Nest, a startup focused on internet-connected thermostats, smoke alarms and cameras has been the go-to brand for the Internet of Things within the home. Two years ago Google bought the company for $3.2 billion, however since its purchase it has not seen an increase in sales and has become quite stagnant. However this is not just a failing on behalf of Nest. Deloitte’s Mobile Consumer Survey 2016 has shown that connected home devices still haven’t taken off, with just 2% of adults owning smart lights and smart appliances.
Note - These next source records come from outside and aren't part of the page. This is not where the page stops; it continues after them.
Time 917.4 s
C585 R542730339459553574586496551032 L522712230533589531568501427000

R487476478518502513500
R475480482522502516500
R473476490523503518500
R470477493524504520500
Another issue with the concept of the smart home is that in order for it to be a success, people need to have constant access to a tablet or smartphone. According to the same report by Deloitte, the tablet market is now saturated. Growth in tablet ownership has fallen by 15% in the last year. By mid-2016, almost two-thirds of UK adults had access to a tablet, but this penetration has now stabilised. This indicates that tablets will become less of a driver of 'smart home' growth amongst homeowners and without these portals into the ‘smart home,’ certain elements of accessibility need to be rethought, including whether smartphones and tablets are the best ways of interacting with all appliances.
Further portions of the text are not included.